Hisbollah findet eine Alternative
Die Hisbollah ist ihrerseits auf der Suche nach einer breiten politischen Deckung parallel zu den Maßnahmen von Nabih Berry. In Ermangelung eines nennenswerten erweiterten Dialogs ist das Parlament offen für Treffen zwischen Hisbollah-Abgeordneten und ihren Kollegen aus anderen Fraktionen (mit Ausnahme der FL, dem großen lokalen Gegner der schiitischen Partei). „Wir haben diese Treffen einberufen, um den Parlamentariern zu erklären, was wirklich vor Ort geschieht“, sagte der Hisb-Abgeordnete Ali Fayad am Dienstag nach einem Treffen mit Abgeordneten der Freien Patriotischen Strömung, die sich vor kurzem offiziell von der Schiitenpartei getrennt hat, da sie den Krieg strikt ablehnt.

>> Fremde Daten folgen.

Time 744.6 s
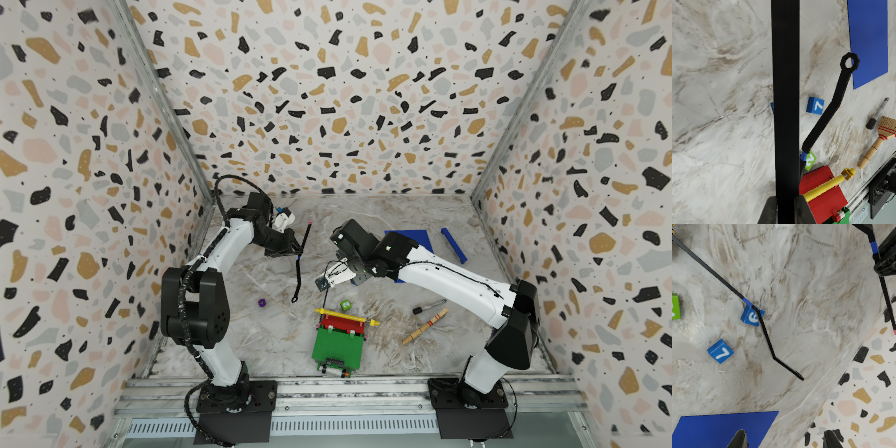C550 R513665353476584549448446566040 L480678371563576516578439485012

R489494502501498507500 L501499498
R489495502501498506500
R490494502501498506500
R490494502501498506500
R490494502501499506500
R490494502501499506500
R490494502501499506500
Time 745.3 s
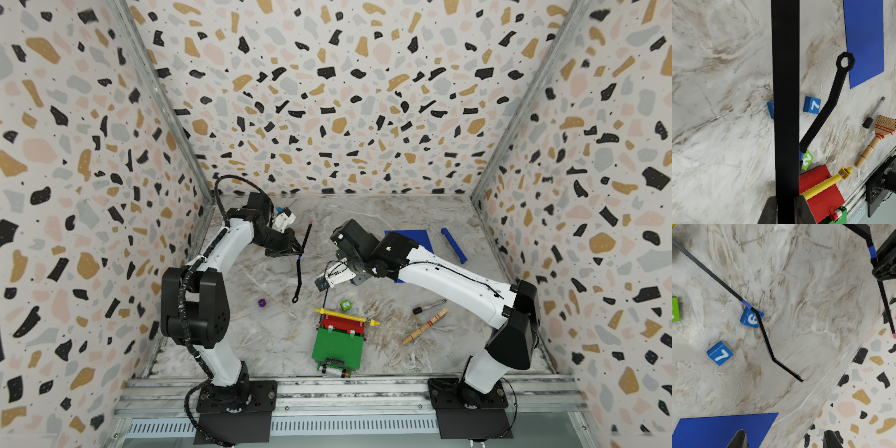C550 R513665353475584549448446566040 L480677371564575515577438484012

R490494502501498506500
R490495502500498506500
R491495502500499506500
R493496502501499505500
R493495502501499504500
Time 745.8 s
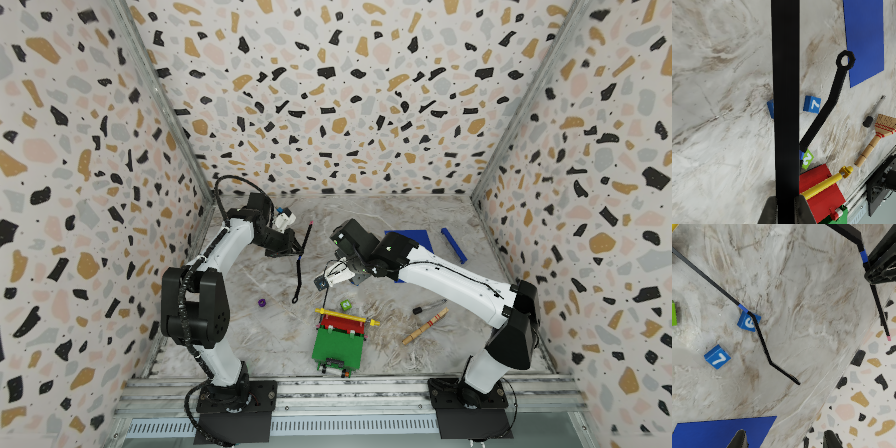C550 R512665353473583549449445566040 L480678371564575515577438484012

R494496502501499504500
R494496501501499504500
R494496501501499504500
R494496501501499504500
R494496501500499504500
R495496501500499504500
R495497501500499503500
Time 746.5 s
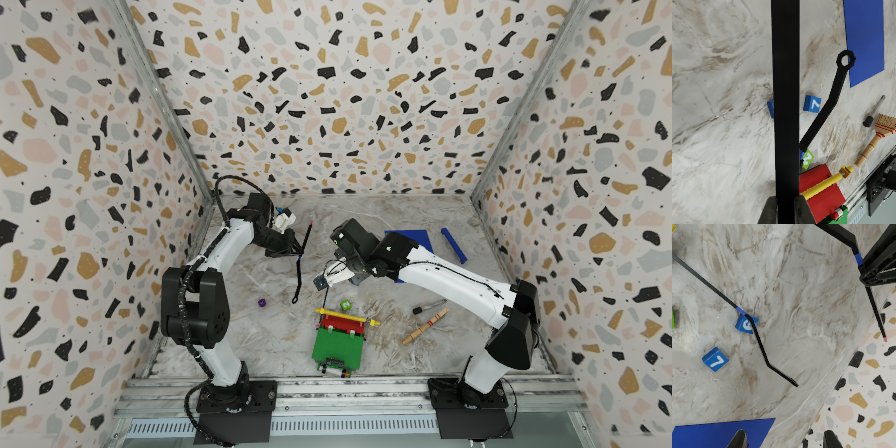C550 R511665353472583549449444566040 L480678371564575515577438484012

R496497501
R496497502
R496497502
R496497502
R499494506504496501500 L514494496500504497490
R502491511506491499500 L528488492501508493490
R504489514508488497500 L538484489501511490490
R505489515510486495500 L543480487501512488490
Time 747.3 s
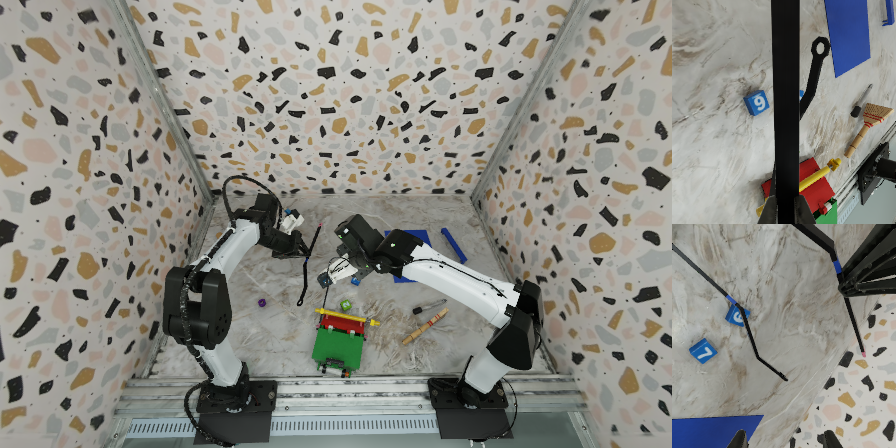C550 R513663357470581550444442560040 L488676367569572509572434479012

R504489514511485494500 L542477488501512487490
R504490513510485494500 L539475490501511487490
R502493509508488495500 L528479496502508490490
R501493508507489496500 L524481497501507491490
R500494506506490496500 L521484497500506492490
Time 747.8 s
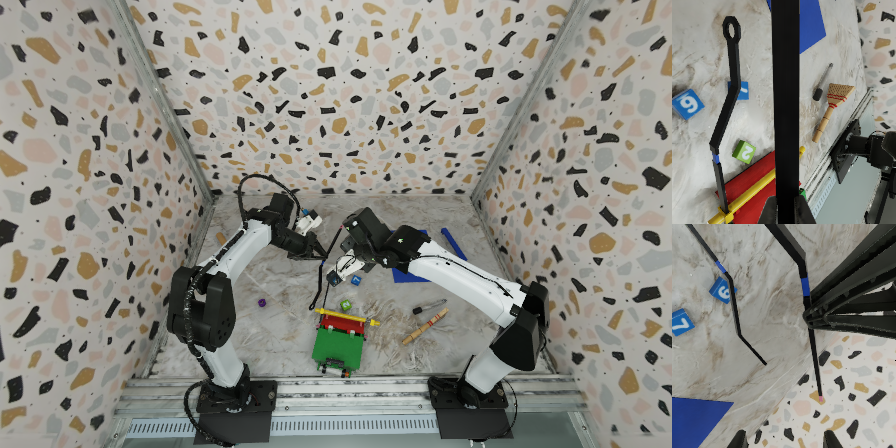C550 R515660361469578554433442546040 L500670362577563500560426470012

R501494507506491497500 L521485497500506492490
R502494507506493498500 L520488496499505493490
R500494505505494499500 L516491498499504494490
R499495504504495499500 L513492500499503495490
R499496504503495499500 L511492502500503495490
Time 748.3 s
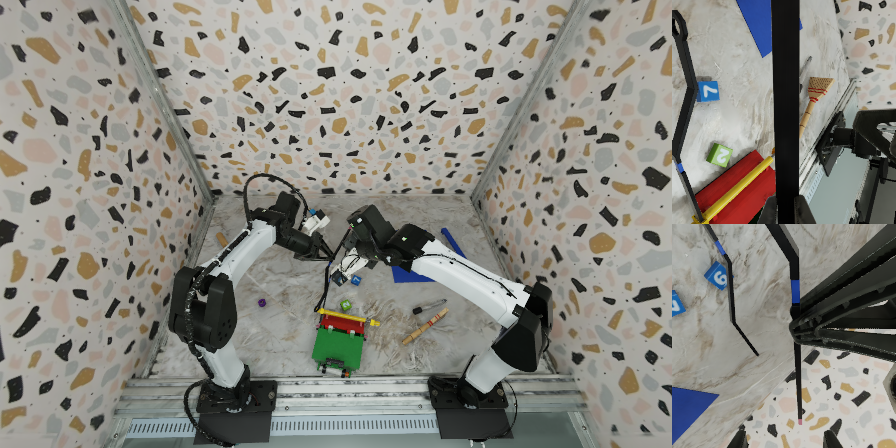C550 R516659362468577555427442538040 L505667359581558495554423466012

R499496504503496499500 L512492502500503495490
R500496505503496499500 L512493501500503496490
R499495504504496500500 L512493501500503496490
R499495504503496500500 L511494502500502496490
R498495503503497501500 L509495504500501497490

Am Montag hatte im Parlament ein interparlamentarisches Treffen stattgefunden. Die Debatte konzentrierte sich auf die Krise der Vertriebenen, die vor dem Konflikt geflohen sind. Während die Abgeordneten der Hisb auf taube Ohren stießen, als sie forderten, die Präsidentschaftswahlen zu beschleunigen oder zumindest die Kammer zu einer offiziellen Sitzung einzuberufen, begrüßte Salim Sayegh, Abgeordneter der Kataëb, die Bilanz. „Diese Krise ist keine kleine Sache. Die Sicherheit der Vertriebenen muss gewährleistet werden, um das Schlimmste zu verhindern, nämlich die konfessionelle Spaltung“, sagte er und zeigte sich ‚stolz‘, im Namen seiner Partei an dem Treffen teilgenommen zu haben. „Nicht alles ist rein politisch“, betonte er.